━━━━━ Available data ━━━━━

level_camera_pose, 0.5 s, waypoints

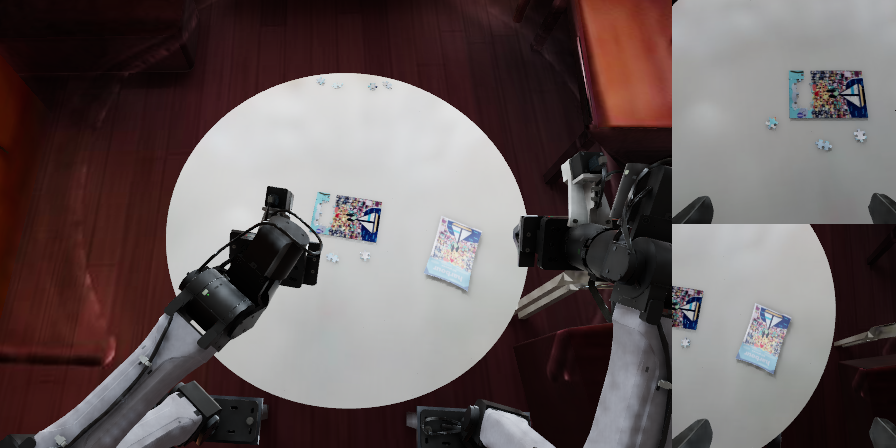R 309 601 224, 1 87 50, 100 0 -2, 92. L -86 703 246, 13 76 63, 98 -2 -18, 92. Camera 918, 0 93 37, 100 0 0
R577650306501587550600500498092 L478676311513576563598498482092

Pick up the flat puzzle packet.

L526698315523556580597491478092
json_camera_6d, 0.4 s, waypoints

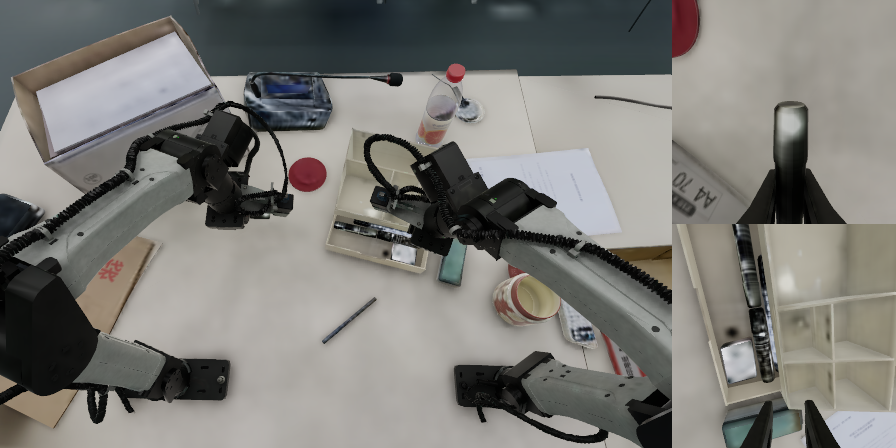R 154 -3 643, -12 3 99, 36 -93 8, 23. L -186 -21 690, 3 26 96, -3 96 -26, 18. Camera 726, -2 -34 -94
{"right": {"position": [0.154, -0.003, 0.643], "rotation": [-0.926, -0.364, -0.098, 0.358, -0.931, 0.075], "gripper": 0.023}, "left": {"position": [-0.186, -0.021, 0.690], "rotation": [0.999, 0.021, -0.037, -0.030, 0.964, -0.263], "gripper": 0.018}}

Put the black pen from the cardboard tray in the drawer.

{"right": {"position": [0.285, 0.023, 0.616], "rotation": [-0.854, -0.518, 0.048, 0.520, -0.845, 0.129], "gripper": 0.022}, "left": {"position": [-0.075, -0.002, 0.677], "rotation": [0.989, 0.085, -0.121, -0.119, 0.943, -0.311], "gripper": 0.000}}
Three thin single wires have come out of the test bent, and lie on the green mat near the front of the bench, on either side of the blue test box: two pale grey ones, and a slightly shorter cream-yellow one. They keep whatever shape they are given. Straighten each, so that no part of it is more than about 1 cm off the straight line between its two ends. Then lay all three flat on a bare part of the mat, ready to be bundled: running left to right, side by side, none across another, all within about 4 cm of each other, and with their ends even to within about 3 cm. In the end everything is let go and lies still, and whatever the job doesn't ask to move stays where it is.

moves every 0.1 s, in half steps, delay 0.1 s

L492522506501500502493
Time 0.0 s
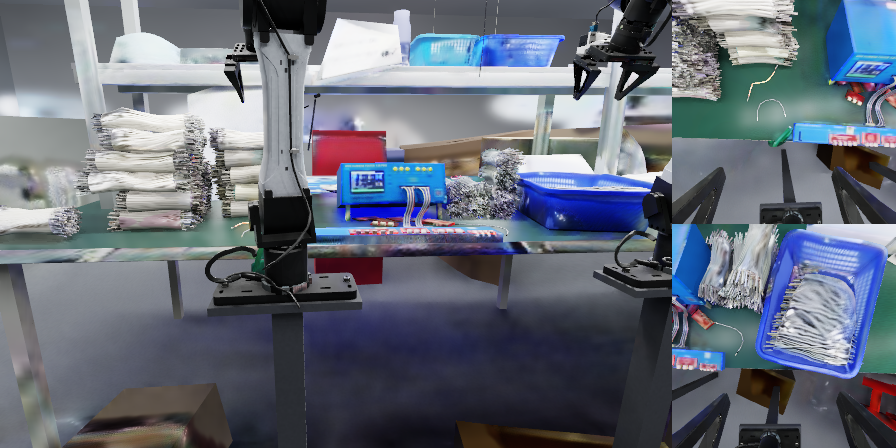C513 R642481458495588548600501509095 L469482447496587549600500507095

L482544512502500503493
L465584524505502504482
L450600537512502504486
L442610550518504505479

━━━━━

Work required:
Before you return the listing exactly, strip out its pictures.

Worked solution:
level_camera_pose, 0.5 s, waypoints

R 309 601 224, 1 87 50, 100 0 -2, 92. L -86 703 246, 13 76 63, 98 -2 -18, 92. Camera 918, 0 93 37, 100 0 0
R577650306501587550600500498092 L478676311513576563598498482092

Pick up the flat puzzle packet.

L526698315523556580597491478092
json_camera_6d, 0.4 s, waypoints

R 154 -3 643, -12 3 99, 36 -93 8, 23. L -186 -21 690, 3 26 96, -3 96 -26, 18. Camera 726, -2 -34 -94
{"right": {"position": [0.154, -0.003, 0.643], "rotation": [-0.926, -0.364, -0.098, 0.358, -0.931, 0.075], "gripper": 0.023}, "left": {"position": [-0.186, -0.021, 0.690], "rotation": [0.999, 0.021, -0.037, -0.030, 0.964, -0.263], "gripper": 0.018}}

Put the black pen from the cardboard tray in the drawer.

{"right": {"position": [0.285, 0.023, 0.616], "rotation": [-0.854, -0.518, 0.048, 0.520, -0.845, 0.129], "gripper": 0.022}, "left": {"position": [-0.075, -0.002, 0.677], "rotation": [0.989, 0.085, -0.121, -0.119, 0.943, -0.311], "gripper": 0.000}}
Three thin single wires have come out of the test bent, and lie on the green mat near the front of the bench, on either side of the blue test box: two pale grey ones, and a slightly shorter cream-yellow one. They keep whatever shape they are given. Straighten each, so that no part of it is more than about 1 cm off the straight line between its two ends. Then lay all three flat on a bare part of the mat, ready to be bundled: running left to right, side by side, none across another, all within about 4 cm of each other, and with their ends even to within about 3 cm. In the end everything is let go and lies still, and whatever the job doesn't ask to move stays where it is.

moves every 0.1 s, in half steps, delay 0.1 s

L492522506501500502493
Time 0.0 s
C513 R642481458495588548600501509095 L469482447496587549600500507095

L482544512502500503493
L465584524505502504482
L450600537512502504486
L442610550518504505479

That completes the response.